Like all of you, I’ve had eyes glued to the shutdown, and its disastrous consequences for children and families. But Janet Yellen’s child care story distracted me.
This week, she was nominated by President Obama to succeed Ben Bernanke as chair of the Federal Reserve. In my admittedly unscientific survey, Yellen’s distinction as “first woman to hold the job” trumped economic theory in the ballyhoo that ensued. Then we got down to brass tacks. My level of economic literacy is low, akin to some of those infamous U.S. PISA scores. And monetary policy is like Greek to me. So I’ll leave that part of the discussion to , who, nonetheless, began his New York Times article on the world according to the new nominee with this mundane, but riveting, detail:
When the economists Janet L. Yellen and George A. Akerlof hired a baby sitter for their son in the early 1980s, they decided to pay more than the going wage. They reasoned that a happier baby sitter would provide better care.
Apparently, when Yellen and her husband were looking for child care in the summer of 1981, they posted a classified ad in The Daily Californian promising “Good pay.” At the time, in a collision of the personal and the professional, they were also studying the persistence of unemployment, upon which they expounded in a series of jointly written papers. Noting that people often overpaid baby sitters, they articulated the connections among decent pay, better morale, and higher productivity. In times of unemployment, Yellen argued, companies are acutely aware of the effect of wage cuts on employee behavior. “Would they quit or feel dissatisfied and work less hard on the firm’s behalf,” she asked in a 1995 interview, “if they felt that wage policies are unfair?”
In the decade before Yellen and Akerlof arrived in the Bay Area, a group of local child care teachers had begun a conversation about their rights as educators, including adequate wages. Their stories emerge in “: A Four-Decade Perspective,” published this past summer in Exchange magazine, by Marcy Whitebook, director of the Center for the Child Care Workforce in Berkeley’s Institute for Labor Research and Education, and early childhood consultant Rory Darrah. Their brief history of the Worthy Wage Campaign is an inspiring read, and the principles as vital as ever:
- To create a unified voice for the concerns of the early care and education workforce at the national, state, and local levels
- To increase the value and respect for those who provide early care and education through improving their wages, benefits, working conditions, and training opportunities
- To promote the accessibility and affordability of high-quality early care and education options that meet the diverse needs of children and family
Whitebook and Darrah acknowledge President Obama’s heartening declaration, “This is not babysitting. This is teaching,” in the context of his call for wage parity between early educators and K-12 teachers. But we’re not done yet, they conclude:
The interdependence of quality early care and education, quality environments, and appropriate compensation for teachers can no longer be denied nor refuted. As we move into an era of increased national attention and rigorous, quantitative monitoring of quality, the voices of teachers are needed now more than ever. [italics, mine]

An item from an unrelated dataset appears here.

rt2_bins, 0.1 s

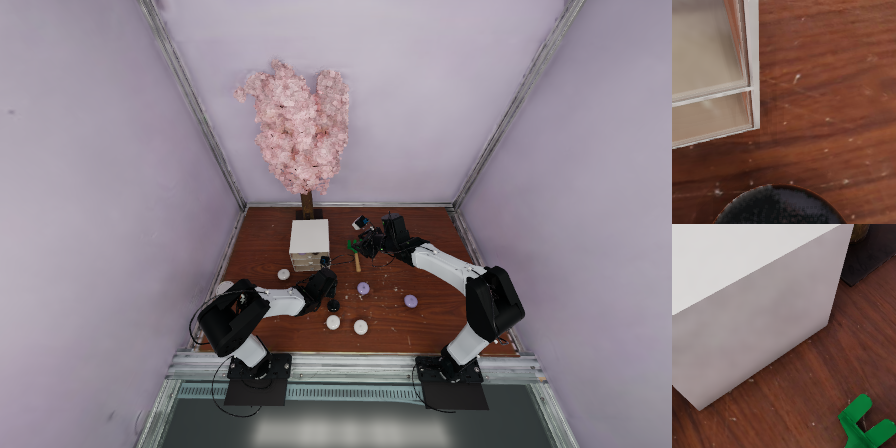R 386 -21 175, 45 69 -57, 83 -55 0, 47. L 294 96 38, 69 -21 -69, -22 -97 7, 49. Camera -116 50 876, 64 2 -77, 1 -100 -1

I couldn’t agree more. Raise ‘em.
thanks so much for sending this! what a treat. And as you know, not much has changed in 40 years.
rory
I loved being reminded of the history of the struggle for worthy wages. But I’m a glass half-full kind of person, if impatient. Social change is so hard, and policymaking so incremental. Onward!
Oh, this is so very interesting! Thank you Susan. How powerful might it be that we have someone at the top of the Federal Reserve who evidently values early childhood??
Powerful, indeed. But she also seems to value family economic security (see where she stands on the minimum wage), so we’re looking at an inter-generational approach.